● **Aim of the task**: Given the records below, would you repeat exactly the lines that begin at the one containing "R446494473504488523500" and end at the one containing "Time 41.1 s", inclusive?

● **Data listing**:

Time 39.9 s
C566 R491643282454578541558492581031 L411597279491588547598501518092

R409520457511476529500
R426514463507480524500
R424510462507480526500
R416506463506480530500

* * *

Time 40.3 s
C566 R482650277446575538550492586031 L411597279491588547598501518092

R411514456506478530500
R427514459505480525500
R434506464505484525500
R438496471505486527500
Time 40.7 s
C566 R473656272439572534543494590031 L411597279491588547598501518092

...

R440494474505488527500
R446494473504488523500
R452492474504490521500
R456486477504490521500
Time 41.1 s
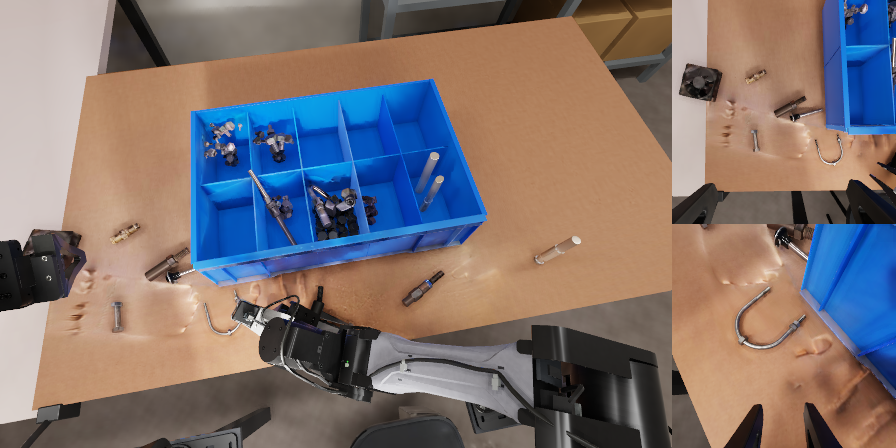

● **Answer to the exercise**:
R446494473504488523500
R452492474504490521500
R456486477504490521500
Time 41.1 s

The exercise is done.